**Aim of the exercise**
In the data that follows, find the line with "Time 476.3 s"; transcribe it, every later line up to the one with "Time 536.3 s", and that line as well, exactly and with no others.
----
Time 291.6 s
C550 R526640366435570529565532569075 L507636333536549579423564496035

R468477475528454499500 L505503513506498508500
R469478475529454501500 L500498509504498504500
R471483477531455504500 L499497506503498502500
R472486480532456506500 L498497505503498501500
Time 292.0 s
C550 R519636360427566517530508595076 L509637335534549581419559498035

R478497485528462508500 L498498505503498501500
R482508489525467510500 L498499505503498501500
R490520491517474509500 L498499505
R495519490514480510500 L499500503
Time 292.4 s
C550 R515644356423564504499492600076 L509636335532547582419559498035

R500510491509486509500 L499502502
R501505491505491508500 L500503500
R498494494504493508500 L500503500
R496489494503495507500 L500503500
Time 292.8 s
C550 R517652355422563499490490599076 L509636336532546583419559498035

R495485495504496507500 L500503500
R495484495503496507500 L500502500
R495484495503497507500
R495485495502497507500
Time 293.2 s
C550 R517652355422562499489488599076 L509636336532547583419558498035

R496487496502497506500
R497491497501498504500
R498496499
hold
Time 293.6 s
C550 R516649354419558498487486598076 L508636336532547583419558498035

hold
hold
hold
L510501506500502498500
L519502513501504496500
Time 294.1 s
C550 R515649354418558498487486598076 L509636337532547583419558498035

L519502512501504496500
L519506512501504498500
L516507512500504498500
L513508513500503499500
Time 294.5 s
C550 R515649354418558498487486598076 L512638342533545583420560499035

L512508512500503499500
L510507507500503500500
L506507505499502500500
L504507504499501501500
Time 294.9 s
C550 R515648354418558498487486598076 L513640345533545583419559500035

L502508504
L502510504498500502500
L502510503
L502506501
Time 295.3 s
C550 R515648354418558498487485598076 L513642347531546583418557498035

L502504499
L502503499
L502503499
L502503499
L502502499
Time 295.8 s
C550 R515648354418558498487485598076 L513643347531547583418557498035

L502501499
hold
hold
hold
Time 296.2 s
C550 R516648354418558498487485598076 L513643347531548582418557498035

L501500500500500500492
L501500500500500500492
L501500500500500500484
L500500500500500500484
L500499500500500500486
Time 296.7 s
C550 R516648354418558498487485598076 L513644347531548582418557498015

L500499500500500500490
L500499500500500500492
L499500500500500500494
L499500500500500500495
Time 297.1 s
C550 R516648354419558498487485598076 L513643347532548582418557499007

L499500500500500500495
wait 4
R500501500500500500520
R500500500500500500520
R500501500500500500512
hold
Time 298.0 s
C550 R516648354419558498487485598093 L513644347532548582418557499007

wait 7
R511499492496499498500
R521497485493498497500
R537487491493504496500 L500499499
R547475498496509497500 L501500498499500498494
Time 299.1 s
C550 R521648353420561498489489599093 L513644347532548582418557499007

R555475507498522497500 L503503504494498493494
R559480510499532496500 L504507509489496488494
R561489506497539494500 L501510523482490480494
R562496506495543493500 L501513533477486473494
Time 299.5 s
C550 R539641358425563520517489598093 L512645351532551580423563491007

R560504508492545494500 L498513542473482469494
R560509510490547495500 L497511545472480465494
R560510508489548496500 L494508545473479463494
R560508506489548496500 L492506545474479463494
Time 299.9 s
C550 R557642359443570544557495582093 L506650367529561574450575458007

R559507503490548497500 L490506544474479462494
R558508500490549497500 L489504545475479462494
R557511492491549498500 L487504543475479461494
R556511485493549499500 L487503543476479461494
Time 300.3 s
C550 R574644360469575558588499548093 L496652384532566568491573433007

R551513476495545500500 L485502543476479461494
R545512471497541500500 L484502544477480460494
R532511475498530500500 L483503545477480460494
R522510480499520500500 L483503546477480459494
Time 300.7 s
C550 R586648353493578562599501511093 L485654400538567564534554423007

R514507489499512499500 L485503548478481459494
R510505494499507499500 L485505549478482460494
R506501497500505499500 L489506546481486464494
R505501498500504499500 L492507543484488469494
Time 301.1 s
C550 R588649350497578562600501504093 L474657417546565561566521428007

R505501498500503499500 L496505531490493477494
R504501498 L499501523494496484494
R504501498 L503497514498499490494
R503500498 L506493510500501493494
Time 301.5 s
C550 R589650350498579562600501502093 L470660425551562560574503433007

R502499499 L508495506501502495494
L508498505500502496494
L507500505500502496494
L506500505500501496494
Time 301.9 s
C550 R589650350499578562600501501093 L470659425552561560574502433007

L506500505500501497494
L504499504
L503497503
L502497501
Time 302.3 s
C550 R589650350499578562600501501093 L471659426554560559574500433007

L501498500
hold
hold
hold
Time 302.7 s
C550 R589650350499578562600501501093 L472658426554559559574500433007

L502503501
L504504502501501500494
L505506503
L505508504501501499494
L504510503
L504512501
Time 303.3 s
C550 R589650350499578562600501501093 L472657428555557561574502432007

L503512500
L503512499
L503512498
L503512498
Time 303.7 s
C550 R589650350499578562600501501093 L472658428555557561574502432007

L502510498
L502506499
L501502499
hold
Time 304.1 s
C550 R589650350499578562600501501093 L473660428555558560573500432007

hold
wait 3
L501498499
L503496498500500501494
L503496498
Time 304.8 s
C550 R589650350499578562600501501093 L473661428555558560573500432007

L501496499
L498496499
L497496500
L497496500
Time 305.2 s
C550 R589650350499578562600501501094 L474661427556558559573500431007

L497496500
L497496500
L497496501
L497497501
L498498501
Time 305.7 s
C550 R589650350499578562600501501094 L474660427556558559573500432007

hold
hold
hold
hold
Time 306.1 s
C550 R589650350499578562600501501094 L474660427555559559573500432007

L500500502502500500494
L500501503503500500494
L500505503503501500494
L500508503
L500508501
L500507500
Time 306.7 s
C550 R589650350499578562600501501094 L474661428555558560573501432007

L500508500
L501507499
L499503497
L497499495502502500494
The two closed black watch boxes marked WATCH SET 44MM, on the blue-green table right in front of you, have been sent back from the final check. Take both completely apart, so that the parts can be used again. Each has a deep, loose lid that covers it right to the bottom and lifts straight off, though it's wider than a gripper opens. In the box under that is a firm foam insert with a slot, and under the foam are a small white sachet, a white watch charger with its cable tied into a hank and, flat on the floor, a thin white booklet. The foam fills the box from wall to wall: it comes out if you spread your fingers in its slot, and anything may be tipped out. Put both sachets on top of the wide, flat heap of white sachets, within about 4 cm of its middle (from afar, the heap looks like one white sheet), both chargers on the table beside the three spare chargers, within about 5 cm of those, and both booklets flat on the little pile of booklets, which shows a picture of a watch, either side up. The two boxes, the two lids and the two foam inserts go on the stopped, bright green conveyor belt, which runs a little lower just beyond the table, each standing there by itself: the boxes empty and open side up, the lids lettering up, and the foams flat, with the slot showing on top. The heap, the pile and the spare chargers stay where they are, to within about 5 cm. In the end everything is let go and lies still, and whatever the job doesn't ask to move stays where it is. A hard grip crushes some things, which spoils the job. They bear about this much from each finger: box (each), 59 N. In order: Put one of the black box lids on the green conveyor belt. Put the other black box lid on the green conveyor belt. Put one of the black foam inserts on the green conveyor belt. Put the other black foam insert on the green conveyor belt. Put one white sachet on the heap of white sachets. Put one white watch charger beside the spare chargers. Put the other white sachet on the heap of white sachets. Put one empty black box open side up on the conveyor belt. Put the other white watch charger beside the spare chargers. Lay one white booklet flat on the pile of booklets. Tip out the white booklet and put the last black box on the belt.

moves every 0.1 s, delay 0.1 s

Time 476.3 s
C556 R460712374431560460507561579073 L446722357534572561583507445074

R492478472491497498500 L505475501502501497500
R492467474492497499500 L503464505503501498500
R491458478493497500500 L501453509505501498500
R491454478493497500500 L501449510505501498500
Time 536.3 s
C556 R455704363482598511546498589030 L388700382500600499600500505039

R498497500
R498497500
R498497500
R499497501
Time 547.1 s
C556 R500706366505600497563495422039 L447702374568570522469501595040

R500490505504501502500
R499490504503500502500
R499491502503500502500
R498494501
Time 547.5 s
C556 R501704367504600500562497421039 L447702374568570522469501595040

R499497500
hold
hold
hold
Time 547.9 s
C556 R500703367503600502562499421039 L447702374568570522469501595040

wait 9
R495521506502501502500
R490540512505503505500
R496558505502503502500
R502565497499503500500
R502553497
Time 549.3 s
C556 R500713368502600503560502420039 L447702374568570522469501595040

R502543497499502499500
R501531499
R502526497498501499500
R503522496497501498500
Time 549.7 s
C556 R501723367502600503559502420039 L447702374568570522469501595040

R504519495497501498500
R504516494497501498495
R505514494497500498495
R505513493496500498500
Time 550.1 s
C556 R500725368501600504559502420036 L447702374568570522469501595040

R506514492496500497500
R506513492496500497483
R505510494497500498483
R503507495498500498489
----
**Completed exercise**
Time 476.3 s
C556 R460712374431560460507561579073 L446722357534572561583507445074

R492478472491497498500 L505475501502501497500
R492467474492497499500 L503464505503501498500
R491458478493497500500 L501453509505501498500
R491454478493497500500 L501449510505501498500
Time 536.3 s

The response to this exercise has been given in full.